SAMUEL BAAH KORTEY
“Na Who Give Up Messop” by Samuel Baah Kortey
Artist in collaboration with TAAH, The African Art Hub
STATEMENT
Samuel Baah Kortey’s artistic practice archives and explores the physical, metaphysical and
social interactions of societies with notions that relate to civilization, immigration, religion, and the sacred. He is intrigued by religious subjectivities, the structural framework of cities & ideas concerning animal and human sacrifices. As a multi-sensorial art practitioner, his mediums vary.
He uses diverse materials such as animal & human blood, coffee, paper, resin, and sound to create provocative installations that may be perceived as sinful. Still, in actual sense, his work critically engages with cultural and religious practices within specific contexts. He critically scrutinizes conceptions around valorizing religious and cultural iconographies within the post colonial space. A recurring motif in Samuel’s approach is his use of animal blood, which he relates to the daily happenings at the abattoir, social rooms, and various churches worldwide.

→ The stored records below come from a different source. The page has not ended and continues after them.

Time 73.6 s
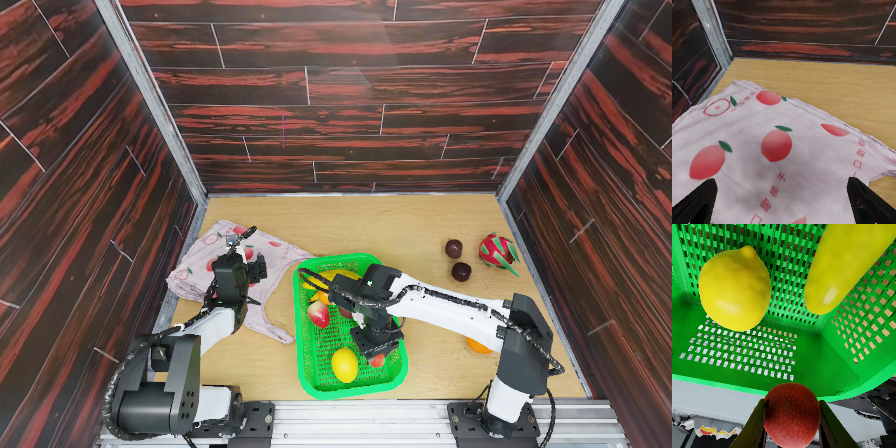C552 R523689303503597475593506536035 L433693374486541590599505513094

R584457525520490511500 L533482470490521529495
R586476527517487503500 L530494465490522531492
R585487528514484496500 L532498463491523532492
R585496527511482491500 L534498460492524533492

His performances and installations question these notions of love, violence, sacrifice, sacred, secular, death, and life…; to subvert these blessed or religious (Christian) traditions centered on man to that which advocates compassion towards animals. By subverting and creating parodies of Christian iconographies, he probes into the lost aura of the Christ iconography, as it is met with massification by capitalist and hyper-consumerist popular culture, which turns the
sacred into something banal and memes.
ART SHOP
Samuel Baah Kortey
b. 1994 in Asesewa - Ghana
BIOGRAPHY
Samuel Baah Kortey (b. 1994 Asesewa, Ghana) is a multi-sensory artist, thinker, and visual researcher from Ghana. His source materials start with historical archives, daily happenings, and moments referencing death, decay, and struggles, which carefully materialize into objects or thought-provoking adventures. As an observationist, Samuel investigates and highlights post-colonial traces in the ways of life of modern societies through documentation of daily happenings, recordings, and accessing the street visual culture of cities.
Samuel has a BFA and MFA from the Kwame Nkrumah University of Science and Technology (2013-2022) in Kumasi-Ghana. In early 2023, he graduated Hochschule für Bildende Künste Städelschule, Fine Art (Klasse de Willem de Rooij), Frankfurt, Germany.
His installations have explored, archived, and examined the hyper-visible expressions that characterize cities, particularly in Kumasi, where he lives and works. The artist is a member of three collectives, blaxTARLINES, Commune6x3, and a co-founder of the Asafo Black Collective. He has shown in the 2020 Stellenbosch Triennial and the 2022 Documenta 15 with his collectives Asafo Black and blaxTARLINES Kumasi collective, respectively. He is a current Villa Romana fellow in Florence, Italy.